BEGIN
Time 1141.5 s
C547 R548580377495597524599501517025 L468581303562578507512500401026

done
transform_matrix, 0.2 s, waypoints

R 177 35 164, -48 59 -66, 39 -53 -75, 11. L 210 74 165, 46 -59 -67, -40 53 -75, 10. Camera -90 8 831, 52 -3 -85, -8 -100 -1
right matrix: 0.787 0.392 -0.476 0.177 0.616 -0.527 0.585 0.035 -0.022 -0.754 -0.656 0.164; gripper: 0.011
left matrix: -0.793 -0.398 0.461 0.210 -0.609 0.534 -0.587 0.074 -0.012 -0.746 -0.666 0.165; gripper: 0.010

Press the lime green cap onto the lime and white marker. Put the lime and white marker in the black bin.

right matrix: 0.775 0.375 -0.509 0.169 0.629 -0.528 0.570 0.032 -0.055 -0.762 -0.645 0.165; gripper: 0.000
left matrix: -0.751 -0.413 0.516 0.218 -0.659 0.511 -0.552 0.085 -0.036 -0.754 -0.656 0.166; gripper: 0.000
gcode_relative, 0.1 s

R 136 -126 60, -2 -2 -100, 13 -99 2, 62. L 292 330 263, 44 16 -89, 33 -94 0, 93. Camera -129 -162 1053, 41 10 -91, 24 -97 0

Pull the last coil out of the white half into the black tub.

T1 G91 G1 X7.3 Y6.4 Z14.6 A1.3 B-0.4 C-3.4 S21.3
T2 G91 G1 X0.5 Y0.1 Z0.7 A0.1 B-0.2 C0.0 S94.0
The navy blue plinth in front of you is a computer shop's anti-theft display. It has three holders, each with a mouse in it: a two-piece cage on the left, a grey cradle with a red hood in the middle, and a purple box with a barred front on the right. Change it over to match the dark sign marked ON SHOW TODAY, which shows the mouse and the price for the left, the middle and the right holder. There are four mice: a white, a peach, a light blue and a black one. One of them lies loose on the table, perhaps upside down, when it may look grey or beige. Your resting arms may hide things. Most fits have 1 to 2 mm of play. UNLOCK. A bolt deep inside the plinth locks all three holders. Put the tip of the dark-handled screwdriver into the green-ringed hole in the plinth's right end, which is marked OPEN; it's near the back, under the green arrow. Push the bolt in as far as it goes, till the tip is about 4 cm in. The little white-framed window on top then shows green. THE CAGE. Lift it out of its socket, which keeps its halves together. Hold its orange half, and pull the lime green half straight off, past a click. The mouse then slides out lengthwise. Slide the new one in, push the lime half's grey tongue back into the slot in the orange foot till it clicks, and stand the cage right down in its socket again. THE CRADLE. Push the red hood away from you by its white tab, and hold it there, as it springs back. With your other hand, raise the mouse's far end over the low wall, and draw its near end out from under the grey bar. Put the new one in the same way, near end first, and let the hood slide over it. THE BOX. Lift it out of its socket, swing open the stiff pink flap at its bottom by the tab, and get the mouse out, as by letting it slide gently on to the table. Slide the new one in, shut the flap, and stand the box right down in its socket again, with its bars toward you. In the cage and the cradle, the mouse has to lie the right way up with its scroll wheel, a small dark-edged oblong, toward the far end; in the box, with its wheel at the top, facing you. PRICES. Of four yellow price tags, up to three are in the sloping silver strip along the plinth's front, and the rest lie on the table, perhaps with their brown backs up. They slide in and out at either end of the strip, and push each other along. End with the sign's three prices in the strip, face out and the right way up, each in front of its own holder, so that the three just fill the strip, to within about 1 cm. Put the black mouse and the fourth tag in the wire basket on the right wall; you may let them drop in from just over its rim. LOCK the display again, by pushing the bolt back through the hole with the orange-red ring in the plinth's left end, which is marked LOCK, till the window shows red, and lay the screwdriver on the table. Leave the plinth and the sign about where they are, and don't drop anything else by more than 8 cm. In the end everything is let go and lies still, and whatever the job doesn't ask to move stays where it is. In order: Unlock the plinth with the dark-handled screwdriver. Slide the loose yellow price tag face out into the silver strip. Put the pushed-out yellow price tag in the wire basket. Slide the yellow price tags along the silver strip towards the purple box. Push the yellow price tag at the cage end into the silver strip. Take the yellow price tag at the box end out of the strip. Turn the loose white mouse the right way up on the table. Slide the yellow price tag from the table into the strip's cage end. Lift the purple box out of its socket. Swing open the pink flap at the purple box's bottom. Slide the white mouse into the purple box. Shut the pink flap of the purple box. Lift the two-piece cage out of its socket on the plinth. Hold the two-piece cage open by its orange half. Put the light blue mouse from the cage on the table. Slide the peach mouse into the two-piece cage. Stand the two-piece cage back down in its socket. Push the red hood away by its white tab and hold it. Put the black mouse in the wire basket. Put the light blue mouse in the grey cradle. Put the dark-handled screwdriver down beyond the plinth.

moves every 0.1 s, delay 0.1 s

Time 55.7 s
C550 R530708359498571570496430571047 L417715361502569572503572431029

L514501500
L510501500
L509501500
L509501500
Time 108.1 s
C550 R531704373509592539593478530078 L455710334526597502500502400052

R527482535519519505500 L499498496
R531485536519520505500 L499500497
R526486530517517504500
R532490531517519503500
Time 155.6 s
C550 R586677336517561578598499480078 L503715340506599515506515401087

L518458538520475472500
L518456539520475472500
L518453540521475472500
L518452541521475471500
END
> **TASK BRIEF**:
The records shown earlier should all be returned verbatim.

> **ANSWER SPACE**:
Time 1141.5 s
C547 R548580377495597524599501517025 L468581303562578507512500401026

done
transform_matrix, 0.2 s, waypoints

R 177 35 164, -48 59 -66, 39 -53 -75, 11. L 210 74 165, 46 -59 -67, -40 53 -75, 10. Camera -90 8 831, 52 -3 -85, -8 -100 -1
right matrix: 0.787 0.392 -0.476 0.177 0.616 -0.527 0.585 0.035 -0.022 -0.754 -0.656 0.164; gripper: 0.011
left matrix: -0.793 -0.398 0.461 0.210 -0.609 0.534 -0.587 0.074 -0.012 -0.746 -0.666 0.165; gripper: 0.010

Press the lime green cap onto the lime and white marker. Put the lime and white marker in the black bin.

right matrix: 0.775 0.375 -0.509 0.169 0.629 -0.528 0.570 0.032 -0.055 -0.762 -0.645 0.165; gripper: 0.000
left matrix: -0.751 -0.413 0.516 0.218 -0.659 0.511 -0.552 0.085 -0.036 -0.754 -0.656 0.166; gripper: 0.000
gcode_relative, 0.1 s

R 136 -126 60, -2 -2 -100, 13 -99 2, 62. L 292 330 263, 44 16 -89, 33 -94 0, 93. Camera -129 -162 1053, 41 10 -91, 24 -97 0

Pull the last coil out of the white half into the black tub.

T1 G91 G1 X7.3 Y6.4 Z14.6 A1.3 B-0.4 C-3.4 S21.3
T2 G91 G1 X0.5 Y0.1 Z0.7 A0.1 B-0.2 C0.0 S94.0
The navy blue plinth in front of you is a computer shop's anti-theft display. It has three holders, each with a mouse in it: a two-piece cage on the left, a grey cradle with a red hood in the middle, and a purple box with a barred front on the right. Change it over to match the dark sign marked ON SHOW TODAY, which shows the mouse and the price for the left, the middle and the right holder. There are four mice: a white, a peach, a light blue and a black one. One of them lies loose on the table, perhaps upside down, when it may look grey or beige. Your resting arms may hide things. Most fits have 1 to 2 mm of play. UNLOCK. A bolt deep inside the plinth locks all three holders. Put the tip of the dark-handled screwdriver into the green-ringed hole in the plinth's right end, which is marked OPEN; it's near the back, under the green arrow. Push the bolt in as far as it goes, till the tip is about 4 cm in. The little white-framed window on top then shows green. THE CAGE. Lift it out of its socket, which keeps its halves together. Hold its orange half, and pull the lime green half straight off, past a click. The mouse then slides out lengthwise. Slide the new one in, push the lime half's grey tongue back into the slot in the orange foot till it clicks, and stand the cage right down in its socket again. THE CRADLE. Push the red hood away from you by its white tab, and hold it there, as it springs back. With your other hand, raise the mouse's far end over the low wall, and draw its near end out from under the grey bar. Put the new one in the same way, near end first, and let the hood slide over it. THE BOX. Lift it out of its socket, swing open the stiff pink flap at its bottom by the tab, and get the mouse out, as by letting it slide gently on to the table. Slide the new one in, shut the flap, and stand the box right down in its socket again, with its bars toward you. In the cage and the cradle, the mouse has to lie the right way up with its scroll wheel, a small dark-edged oblong, toward the far end; in the box, with its wheel at the top, facing you. PRICES. Of four yellow price tags, up to three are in the sloping silver strip along the plinth's front, and the rest lie on the table, perhaps with their brown backs up. They slide in and out at either end of the strip, and push each other along. End with the sign's three prices in the strip, face out and the right way up, each in front of its own holder, so that the three just fill the strip, to within about 1 cm. Put the black mouse and the fourth tag in the wire basket on the right wall; you may let them drop in from just over its rim. LOCK the display again, by pushing the bolt back through the hole with the orange-red ring in the plinth's left end, which is marked LOCK, till the window shows red, and lay the screwdriver on the table. Leave the plinth and the sign about where they are, and don't drop anything else by more than 8 cm. In the end everything is let go and lies still, and whatever the job doesn't ask to move stays where it is. In order: Unlock the plinth with the dark-handled screwdriver. Slide the loose yellow price tag face out into the silver strip. Put the pushed-out yellow price tag in the wire basket. Slide the yellow price tags along the silver strip towards the purple box. Push the yellow price tag at the cage end into the silver strip. Take the yellow price tag at the box end out of the strip. Turn the loose white mouse the right way up on the table. Slide the yellow price tag from the table into the strip's cage end. Lift the purple box out of its socket. Swing open the pink flap at the purple box's bottom. Slide the white mouse into the purple box. Shut the pink flap of the purple box. Lift the two-piece cage out of its socket on the plinth. Hold the two-piece cage open by its orange half. Put the light blue mouse from the cage on the table. Slide the peach mouse into the two-piece cage. Stand the two-piece cage back down in its socket. Push the red hood away by its white tab and hold it. Put the black mouse in the wire basket. Put the light blue mouse in the grey cradle. Put the dark-handled screwdriver down beyond the plinth.

moves every 0.1 s, delay 0.1 s

Time 55.7 s
C550 R530708359498571570496430571047 L417715361502569572503572431029

L514501500
L510501500
L509501500
L509501500
Time 108.1 s
C550 R531704373509592539593478530078 L455710334526597502500502400052

R527482535519519505500 L499498496
R531485536519520505500 L499500497
R526486530517517504500
R532490531517519503500
Time 155.6 s
C550 R586677336517561578598499480078 L503715340506599515506515401087

L518458538520475472500
L518456539520475472500
L518453540521475472500
L518452541521475471500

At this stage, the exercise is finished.